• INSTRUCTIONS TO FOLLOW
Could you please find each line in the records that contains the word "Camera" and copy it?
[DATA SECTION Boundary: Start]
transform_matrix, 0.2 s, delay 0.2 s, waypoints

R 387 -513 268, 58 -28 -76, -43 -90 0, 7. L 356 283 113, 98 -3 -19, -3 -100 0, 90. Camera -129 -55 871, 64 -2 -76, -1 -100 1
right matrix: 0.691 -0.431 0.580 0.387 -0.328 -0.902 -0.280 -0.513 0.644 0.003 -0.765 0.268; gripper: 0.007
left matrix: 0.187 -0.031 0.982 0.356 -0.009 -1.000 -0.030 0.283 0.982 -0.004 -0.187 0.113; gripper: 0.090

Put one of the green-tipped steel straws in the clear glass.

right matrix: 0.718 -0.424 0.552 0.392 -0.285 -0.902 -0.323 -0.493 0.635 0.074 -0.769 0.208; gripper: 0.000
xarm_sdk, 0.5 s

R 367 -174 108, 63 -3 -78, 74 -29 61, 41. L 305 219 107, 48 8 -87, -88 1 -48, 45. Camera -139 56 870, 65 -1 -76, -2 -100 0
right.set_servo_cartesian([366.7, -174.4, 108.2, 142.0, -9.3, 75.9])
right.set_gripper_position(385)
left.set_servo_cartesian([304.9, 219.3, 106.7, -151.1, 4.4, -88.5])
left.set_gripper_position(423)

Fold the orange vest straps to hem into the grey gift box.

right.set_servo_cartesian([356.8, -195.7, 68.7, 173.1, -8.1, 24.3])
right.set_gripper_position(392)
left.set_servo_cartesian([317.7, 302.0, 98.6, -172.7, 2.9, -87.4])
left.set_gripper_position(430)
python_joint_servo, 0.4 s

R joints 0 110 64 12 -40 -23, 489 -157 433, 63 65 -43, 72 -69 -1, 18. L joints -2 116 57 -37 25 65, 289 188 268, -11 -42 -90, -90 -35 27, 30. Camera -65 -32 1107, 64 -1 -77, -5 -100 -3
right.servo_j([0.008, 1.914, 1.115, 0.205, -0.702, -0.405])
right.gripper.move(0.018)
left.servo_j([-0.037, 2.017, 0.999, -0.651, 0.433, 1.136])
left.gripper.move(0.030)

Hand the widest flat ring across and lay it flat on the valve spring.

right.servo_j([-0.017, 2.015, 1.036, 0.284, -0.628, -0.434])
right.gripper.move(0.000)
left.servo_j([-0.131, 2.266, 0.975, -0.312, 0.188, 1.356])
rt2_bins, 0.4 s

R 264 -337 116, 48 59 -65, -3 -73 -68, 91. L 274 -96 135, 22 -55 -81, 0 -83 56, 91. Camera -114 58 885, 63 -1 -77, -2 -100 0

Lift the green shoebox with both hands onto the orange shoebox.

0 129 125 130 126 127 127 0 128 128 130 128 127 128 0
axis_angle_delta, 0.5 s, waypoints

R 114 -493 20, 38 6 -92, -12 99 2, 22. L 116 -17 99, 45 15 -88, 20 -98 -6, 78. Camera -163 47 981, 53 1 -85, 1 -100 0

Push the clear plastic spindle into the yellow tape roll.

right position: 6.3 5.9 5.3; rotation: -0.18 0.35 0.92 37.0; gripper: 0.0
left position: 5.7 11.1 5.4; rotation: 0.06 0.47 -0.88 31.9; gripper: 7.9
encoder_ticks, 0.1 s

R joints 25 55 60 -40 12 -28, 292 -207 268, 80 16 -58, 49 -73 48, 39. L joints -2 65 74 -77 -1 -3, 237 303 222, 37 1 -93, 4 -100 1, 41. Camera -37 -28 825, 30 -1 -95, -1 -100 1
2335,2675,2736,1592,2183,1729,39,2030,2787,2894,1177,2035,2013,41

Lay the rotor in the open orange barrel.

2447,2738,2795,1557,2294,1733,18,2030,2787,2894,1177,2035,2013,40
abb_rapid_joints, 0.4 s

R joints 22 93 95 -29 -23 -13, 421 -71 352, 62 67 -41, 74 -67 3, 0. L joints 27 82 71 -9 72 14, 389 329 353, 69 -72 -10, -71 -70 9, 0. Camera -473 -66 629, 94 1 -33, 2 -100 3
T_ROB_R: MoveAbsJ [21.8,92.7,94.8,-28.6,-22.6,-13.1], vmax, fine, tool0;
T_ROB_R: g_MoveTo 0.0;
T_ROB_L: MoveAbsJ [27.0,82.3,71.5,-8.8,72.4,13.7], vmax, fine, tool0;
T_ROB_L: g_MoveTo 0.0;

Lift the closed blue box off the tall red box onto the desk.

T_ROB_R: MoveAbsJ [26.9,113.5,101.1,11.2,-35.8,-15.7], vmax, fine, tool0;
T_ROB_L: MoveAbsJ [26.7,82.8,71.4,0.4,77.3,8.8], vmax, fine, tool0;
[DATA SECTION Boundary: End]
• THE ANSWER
R 387 -513 268, 58 -28 -76, -43 -90 0, 7. L 356 283 113, 98 -3 -19, -3 -100 0, 90. Camera -129 -55 871, 64 -2 -76, -1 -100 1
R 367 -174 108, 63 -3 -78, 74 -29 61, 41. L 305 219 107, 48 8 -87, -88 1 -48, 45. Camera -139 56 870, 65 -1 -76, -2 -100 0
R joints 0 110 64 12 -40 -23, 489 -157 433, 63 65 -43, 72 -69 -1, 18. L joints -2 116 57 -37 25 65, 289 188 268, -11 -42 -90, -90 -35 27, 30. Camera -65 -32 1107, 64 -1 -77, -5 -100 -3
R 264 -337 116, 48 59 -65, -3 -73 -68, 91. L 274 -96 135, 22 -55 -81, 0 -83 56, 91. Camera -114 58 885, 63 -1 -77, -2 -100 0
R 114 -493 20, 38 6 -92, -12 99 2, 22. L 116 -17 99, 45 15 -88, 20 -98 -6, 78. Camera -163 47 981, 53 1 -85, 1 -100 0
R joints 25 55 60 -40 12 -28, 292 -207 268, 80 16 -58, 49 -73 48, 39. L joints -2 65 74 -77 -1 -3, 237 303 222, 37 1 -93, 4 -100 1, 41. Camera -37 -28 825, 30 -1 -95, -1 -100 1
R joints 22 93 95 -29 -23 -13, 421 -71 352, 62 67 -41, 74 -67 3, 0. L joints 27 82 71 -9 72 14, 389 329 353, 69 -72 -10, -71 -70 9, 0. Camera -473 -66 629, 94 1 -33, 2 -100 3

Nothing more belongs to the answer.